I think I’m going to do a post about making book trailers, so your tips are appreciated. It does seem like this job is often left to authors
For a publisher to hire a pro video company must cost some major bucks so it’s not often in the budget. I was able to use the original Keynote presentation several times at ALA and other conferences…gotta love those multiple uses!
An interesting app that could be used for making a book trailer is the Explain Everything app for iPad. It allows you to do a screen capture on the iPad while you draw, move images around, and record your voice at the same time. Might work for some classrooms. I haven’t made a trailer with it per se, but did make a book talk.

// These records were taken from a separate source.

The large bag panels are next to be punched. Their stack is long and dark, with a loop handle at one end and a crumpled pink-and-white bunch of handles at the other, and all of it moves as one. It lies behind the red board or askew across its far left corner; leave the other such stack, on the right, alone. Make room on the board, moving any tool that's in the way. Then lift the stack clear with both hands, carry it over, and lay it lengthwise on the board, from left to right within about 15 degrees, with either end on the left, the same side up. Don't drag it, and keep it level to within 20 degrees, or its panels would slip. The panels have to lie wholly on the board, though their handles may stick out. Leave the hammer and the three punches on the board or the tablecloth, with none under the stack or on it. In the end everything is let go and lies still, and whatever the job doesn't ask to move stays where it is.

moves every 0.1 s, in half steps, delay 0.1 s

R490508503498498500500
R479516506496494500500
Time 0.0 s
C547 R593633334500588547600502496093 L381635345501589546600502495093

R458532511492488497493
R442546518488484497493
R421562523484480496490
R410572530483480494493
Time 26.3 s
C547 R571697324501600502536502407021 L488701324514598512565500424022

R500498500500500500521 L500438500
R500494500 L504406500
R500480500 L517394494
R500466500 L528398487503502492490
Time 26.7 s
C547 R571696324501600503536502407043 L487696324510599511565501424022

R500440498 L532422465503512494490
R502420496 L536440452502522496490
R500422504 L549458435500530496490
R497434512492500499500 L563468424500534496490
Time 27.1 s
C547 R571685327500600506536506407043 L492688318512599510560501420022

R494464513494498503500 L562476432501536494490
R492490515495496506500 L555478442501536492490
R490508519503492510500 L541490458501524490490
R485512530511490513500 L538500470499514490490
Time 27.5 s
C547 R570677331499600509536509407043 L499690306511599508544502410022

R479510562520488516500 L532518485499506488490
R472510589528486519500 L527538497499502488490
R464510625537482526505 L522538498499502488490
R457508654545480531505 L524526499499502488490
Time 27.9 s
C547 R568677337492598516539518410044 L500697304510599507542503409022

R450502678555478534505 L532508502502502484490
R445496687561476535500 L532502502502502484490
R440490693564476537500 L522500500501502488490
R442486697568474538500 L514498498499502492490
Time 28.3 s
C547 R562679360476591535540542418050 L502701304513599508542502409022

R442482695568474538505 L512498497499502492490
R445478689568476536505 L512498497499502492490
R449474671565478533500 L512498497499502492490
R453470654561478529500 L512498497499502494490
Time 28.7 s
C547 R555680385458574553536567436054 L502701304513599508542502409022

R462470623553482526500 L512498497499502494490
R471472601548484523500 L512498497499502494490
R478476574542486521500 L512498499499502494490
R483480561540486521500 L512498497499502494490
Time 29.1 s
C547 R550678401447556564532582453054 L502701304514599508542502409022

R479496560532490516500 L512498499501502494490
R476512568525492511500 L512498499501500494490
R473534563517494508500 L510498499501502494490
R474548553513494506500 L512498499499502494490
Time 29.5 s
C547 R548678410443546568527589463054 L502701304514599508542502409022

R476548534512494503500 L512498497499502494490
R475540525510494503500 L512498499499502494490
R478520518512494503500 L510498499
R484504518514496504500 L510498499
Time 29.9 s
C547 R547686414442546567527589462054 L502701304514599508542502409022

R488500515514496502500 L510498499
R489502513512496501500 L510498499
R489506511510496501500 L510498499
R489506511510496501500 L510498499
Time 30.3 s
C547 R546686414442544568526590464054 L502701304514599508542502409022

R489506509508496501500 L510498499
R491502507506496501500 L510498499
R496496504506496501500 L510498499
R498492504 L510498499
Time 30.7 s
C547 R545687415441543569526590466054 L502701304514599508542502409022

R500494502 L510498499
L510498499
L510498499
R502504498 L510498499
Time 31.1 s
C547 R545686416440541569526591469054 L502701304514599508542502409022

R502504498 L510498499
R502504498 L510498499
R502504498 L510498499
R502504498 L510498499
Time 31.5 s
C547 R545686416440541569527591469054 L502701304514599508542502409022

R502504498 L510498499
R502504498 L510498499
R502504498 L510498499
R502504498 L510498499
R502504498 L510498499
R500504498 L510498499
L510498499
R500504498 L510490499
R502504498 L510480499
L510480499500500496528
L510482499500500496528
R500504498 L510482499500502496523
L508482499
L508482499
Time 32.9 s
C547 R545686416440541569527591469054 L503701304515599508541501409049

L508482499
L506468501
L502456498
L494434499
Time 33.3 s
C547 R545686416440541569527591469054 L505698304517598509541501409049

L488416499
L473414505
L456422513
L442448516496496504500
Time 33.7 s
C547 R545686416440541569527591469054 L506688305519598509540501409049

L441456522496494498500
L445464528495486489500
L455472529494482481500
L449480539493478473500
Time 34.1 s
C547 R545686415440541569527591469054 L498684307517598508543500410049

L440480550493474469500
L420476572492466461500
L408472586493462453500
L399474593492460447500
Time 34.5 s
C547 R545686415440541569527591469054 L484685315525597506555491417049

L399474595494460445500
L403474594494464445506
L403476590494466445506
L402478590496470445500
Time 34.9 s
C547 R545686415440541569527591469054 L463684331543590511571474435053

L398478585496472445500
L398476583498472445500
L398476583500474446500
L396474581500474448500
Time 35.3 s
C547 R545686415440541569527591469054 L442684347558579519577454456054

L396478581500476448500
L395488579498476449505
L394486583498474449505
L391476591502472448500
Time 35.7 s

I posted about making trailers with my students. Very cool:
http://mretome.wordpress.com/2012/11/14/11-14-whatever-wednesday-our-student-made-book-trailers/
The Anne Frank trailer is particularly strong.
I *love* book trailers and so do my students. I do booktalks in classrooms Mondays and Tuesdays and I will often mix up my own content with trailers. The kids also adore seeing their fav authors talk about their books. We were lucky enough to host C. Alexander London and Michael Hearst and the classes previewed the book trailers with the authors themselves speaking in them. Love, love, love.